A DSI implementation for the MOLGENIS Armadillo DataSHIELD Service.
You can use DSMolgenisArmadillo to analyse data shared in MOLGENIS Armadillo servers using DataSHIELD. DataSHIELD allows execution of a subset of analysis methods available in R. Methods such as:
ds.mean()
ds.glm()
ds.lmerSLMA()
For more detailed documentation check: https://cran.datashield.org/.
You can install the released version of DSMolgenisArmadillo from CRAN with:
install.packages("DSI")
install.packages("DSMolgenisArmadillo")
Make sure you install the DataSHIELD client (dsBaseClient
) to perform the actual analysis. This needs to be a client which is version 6.0.0 or higher.
# install the DataSHIELD client
install.packages("dsBaseClient", repos = c("http://cran.datashield.org", "https://cloud.r-project.org/"), dependencies = TRUE)
To use the DataSHIELD Armadillo client and perform analysis in DataSHIELD there a few basic steps you need to take.
# Load the necessary packages.
library(dsBaseClient)
#> Loading required package: DSI
#> Loading required package: progress
#> Loading required package: R6
library(DSMolgenisArmadillo)
#> Loading required package: MolgenisAuth
# specify server url
armadillo_url <- "https://armadillo.dev.molgenis.org"
# get token from central authentication server
token <- armadillo.get_token(armadillo_url)
You need to specify the project, the folder and the table name(s) you want to access.

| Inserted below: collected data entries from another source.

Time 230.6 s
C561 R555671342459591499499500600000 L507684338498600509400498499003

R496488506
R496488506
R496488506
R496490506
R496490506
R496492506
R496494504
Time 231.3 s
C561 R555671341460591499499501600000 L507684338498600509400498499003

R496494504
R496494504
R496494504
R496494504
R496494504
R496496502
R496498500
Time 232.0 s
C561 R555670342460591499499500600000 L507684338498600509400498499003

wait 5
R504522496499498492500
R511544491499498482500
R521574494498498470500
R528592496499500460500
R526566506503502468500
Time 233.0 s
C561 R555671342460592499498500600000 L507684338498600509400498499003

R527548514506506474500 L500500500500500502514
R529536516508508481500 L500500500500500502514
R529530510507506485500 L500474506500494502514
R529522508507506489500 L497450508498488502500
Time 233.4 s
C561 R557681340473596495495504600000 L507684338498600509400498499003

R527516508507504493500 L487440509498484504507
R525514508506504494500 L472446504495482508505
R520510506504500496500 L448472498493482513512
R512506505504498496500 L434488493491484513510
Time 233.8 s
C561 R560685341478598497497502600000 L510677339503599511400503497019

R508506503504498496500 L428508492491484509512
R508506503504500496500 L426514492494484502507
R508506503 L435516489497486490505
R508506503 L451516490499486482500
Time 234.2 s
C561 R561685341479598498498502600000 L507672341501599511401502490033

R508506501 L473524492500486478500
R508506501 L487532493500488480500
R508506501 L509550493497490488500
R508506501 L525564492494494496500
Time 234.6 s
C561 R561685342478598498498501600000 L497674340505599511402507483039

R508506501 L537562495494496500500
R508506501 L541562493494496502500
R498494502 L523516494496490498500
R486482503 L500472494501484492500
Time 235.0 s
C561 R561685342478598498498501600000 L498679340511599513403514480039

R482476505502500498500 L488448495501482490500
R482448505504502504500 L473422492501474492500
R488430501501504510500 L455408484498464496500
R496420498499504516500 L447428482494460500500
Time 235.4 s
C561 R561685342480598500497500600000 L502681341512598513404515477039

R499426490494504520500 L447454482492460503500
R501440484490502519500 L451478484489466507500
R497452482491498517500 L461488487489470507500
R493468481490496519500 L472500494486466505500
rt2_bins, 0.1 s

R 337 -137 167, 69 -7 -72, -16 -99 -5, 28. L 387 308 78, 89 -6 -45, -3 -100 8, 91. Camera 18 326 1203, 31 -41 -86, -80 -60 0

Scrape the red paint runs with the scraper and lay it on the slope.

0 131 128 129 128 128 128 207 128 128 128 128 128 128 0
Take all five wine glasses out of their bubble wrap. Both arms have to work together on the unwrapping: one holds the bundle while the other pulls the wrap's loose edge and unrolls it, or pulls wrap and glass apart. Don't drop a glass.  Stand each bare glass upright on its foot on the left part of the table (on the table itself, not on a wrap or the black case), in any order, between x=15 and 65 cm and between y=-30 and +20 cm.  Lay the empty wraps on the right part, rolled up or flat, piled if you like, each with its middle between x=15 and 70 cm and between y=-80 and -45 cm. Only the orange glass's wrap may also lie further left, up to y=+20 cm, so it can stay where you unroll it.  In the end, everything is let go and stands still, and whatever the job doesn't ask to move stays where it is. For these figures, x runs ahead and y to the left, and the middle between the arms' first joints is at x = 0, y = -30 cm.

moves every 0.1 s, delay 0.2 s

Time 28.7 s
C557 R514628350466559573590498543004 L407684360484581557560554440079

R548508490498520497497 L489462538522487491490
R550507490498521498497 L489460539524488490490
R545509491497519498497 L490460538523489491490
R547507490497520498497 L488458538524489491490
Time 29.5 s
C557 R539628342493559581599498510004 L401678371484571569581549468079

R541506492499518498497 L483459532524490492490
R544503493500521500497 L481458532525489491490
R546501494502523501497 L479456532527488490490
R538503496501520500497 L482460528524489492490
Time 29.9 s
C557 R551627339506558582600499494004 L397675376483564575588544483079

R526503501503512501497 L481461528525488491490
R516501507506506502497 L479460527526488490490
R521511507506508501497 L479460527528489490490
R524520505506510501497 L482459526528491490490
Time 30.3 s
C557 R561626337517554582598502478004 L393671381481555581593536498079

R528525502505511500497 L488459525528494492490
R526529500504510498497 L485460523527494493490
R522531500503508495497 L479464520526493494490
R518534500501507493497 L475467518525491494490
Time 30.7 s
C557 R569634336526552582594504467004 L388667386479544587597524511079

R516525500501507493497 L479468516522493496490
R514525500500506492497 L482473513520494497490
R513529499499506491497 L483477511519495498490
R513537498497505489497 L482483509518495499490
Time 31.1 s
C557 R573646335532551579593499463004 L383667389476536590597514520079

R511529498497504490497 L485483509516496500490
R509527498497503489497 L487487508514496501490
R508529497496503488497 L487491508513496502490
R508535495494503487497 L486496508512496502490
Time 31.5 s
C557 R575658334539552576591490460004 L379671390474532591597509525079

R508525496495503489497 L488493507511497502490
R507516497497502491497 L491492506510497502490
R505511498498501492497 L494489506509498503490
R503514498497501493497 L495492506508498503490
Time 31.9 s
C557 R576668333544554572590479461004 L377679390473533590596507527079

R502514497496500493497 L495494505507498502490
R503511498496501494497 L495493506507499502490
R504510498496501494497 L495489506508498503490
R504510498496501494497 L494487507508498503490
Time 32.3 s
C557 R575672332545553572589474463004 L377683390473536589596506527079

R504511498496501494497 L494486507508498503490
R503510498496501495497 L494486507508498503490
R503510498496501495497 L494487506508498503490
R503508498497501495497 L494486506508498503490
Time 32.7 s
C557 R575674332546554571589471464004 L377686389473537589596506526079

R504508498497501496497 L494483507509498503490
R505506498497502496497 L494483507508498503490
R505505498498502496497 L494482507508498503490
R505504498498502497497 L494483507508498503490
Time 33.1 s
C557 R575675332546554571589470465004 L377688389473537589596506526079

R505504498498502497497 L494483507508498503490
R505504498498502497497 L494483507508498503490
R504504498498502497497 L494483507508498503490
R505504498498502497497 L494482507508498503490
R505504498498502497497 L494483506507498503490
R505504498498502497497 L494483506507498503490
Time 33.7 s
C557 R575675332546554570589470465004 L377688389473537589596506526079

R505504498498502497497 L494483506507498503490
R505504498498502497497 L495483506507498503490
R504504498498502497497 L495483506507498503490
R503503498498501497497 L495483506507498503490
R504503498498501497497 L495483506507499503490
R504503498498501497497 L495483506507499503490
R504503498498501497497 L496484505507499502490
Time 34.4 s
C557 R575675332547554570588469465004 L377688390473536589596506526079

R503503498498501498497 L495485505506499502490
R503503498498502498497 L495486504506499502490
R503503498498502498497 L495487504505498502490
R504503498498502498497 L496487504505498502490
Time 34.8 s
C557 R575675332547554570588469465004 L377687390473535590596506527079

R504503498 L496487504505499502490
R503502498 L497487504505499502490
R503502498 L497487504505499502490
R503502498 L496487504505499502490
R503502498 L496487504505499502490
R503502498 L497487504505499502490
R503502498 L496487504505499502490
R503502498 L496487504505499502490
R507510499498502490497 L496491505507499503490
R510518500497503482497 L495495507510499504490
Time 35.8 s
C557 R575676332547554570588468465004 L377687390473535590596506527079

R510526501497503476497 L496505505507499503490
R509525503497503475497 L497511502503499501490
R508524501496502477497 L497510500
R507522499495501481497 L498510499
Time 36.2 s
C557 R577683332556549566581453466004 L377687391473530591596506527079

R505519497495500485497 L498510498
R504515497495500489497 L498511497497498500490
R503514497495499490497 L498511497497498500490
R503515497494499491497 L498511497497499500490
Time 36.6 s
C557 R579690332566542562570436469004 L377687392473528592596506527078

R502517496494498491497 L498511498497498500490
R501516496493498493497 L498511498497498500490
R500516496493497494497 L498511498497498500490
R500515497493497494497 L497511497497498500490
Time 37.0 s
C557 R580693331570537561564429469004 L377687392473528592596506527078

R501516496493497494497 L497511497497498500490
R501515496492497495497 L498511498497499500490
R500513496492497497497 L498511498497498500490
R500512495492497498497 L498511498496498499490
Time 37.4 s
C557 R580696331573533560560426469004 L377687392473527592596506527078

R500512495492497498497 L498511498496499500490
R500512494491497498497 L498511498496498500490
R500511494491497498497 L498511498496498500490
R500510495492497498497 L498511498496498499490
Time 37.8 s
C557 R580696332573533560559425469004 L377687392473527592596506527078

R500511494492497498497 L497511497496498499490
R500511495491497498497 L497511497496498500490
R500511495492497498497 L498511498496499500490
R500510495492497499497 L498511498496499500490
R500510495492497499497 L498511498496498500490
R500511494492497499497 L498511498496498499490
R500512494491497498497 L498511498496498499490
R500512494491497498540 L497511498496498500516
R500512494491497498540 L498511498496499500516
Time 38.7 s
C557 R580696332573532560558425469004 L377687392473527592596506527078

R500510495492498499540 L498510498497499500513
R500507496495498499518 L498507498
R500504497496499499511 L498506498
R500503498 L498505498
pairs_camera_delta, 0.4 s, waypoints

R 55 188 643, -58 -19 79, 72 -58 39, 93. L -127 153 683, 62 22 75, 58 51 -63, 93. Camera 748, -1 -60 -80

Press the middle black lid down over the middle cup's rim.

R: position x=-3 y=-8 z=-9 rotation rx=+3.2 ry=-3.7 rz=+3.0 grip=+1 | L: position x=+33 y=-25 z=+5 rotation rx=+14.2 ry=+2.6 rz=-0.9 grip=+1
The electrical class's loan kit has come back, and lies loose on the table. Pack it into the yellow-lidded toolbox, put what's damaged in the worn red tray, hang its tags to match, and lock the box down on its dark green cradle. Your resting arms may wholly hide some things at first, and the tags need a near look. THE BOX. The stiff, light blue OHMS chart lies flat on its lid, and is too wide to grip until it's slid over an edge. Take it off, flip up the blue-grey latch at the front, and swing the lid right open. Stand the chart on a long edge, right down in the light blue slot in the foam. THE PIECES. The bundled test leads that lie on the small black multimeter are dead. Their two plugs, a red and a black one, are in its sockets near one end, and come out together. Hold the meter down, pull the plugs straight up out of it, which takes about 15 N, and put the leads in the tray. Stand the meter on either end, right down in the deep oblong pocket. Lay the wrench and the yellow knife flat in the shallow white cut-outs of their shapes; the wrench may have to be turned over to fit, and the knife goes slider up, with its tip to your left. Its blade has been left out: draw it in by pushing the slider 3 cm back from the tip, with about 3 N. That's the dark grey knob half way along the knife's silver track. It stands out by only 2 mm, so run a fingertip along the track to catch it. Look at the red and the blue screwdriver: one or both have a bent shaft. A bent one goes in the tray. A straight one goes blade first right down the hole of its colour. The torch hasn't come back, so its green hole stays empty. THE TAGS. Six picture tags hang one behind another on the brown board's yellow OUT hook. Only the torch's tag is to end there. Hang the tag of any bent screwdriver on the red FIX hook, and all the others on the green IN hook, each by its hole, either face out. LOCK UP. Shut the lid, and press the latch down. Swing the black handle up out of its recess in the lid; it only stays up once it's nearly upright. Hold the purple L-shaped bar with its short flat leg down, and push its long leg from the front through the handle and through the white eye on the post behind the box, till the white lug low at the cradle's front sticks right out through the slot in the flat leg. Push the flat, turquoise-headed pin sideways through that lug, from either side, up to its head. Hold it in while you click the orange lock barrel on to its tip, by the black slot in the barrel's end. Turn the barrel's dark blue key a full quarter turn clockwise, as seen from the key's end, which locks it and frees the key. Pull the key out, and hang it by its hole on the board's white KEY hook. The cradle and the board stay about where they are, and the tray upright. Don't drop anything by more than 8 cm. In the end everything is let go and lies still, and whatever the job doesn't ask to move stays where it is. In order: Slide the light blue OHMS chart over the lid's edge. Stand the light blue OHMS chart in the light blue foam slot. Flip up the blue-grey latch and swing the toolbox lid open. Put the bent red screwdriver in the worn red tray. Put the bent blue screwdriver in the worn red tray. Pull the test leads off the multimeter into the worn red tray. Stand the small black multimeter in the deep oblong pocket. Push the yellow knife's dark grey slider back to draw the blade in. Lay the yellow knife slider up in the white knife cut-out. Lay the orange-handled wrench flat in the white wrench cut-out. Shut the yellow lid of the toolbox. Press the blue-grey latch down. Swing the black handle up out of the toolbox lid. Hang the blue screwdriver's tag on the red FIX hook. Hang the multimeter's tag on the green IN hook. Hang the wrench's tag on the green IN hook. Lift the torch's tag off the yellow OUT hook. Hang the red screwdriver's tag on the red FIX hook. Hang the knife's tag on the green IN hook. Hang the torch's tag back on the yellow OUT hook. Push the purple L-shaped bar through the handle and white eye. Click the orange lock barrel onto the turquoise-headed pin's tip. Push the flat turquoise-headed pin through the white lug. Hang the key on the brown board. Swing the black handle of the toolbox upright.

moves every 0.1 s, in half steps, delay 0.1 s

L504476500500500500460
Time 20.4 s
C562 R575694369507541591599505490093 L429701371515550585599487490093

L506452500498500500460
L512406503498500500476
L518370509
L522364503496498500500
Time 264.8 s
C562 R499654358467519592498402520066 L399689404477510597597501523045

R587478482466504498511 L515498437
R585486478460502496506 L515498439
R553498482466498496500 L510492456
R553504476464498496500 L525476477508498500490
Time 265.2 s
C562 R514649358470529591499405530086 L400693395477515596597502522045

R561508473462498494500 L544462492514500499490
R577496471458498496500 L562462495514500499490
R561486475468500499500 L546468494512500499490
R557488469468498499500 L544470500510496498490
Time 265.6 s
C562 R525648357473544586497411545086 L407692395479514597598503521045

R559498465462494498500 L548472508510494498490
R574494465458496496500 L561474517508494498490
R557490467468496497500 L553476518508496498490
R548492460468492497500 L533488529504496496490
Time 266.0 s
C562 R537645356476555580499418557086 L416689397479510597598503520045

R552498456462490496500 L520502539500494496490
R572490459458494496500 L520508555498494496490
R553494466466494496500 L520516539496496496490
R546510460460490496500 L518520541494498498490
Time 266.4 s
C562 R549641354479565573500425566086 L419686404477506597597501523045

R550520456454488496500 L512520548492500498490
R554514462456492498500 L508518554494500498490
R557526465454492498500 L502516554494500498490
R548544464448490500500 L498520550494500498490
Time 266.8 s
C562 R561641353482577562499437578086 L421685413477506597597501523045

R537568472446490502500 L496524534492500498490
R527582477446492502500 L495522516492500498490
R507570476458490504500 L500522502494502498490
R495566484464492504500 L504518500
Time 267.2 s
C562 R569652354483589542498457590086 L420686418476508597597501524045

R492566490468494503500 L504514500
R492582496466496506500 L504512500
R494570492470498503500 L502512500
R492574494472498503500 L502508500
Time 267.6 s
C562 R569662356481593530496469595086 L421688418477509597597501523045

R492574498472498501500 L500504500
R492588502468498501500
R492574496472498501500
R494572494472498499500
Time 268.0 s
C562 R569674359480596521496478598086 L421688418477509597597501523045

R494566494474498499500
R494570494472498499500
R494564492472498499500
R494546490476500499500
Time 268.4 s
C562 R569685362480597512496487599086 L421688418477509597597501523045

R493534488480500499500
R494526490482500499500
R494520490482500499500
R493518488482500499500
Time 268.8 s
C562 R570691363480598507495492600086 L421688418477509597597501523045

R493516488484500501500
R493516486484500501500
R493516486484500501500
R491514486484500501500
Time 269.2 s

# build the login dataframe
builder <- DSI::newDSLoginBuilder()
builder$append(server = "armadillo",
url = armadillo_url,
token = token,
table = "gecko/2_1-core-1_0/nonrep",
driver = "ArmadilloDriver")
# create loginframe
logindata <- builder$build()
Assigning the data means that you will assign the data to a symbol in the analysis environment.
# login into server
conns <- datashield.login(logins = logindata, symbol = "core_nonrep", variables = c("coh_country"), assign = TRUE)
#>
#> Logging into the collaborating servers
#>
#> Assigning table data...
DataSHIELD has a range of methods you can use to perform analysis. Check: the dsBaseClient documentation to see which methods are available.
# calculate the mean
ds.mean("core_nonrep$coh_country", datasources = conns)
#> $Mean.by.Study
#> EstimatedMean Nmissing Nvalid Ntotal
#> armadillo 431.105 0 1000 1000
#>
#> $Nstudies
#> [1] 1
#>
#> $ValidityMessage
#> ValidityMessage
#> armadillo "VALID ANALYSIS"
# create a histogram
ds.histogram(x = "core_nonrep$coh_country", datasources = conns)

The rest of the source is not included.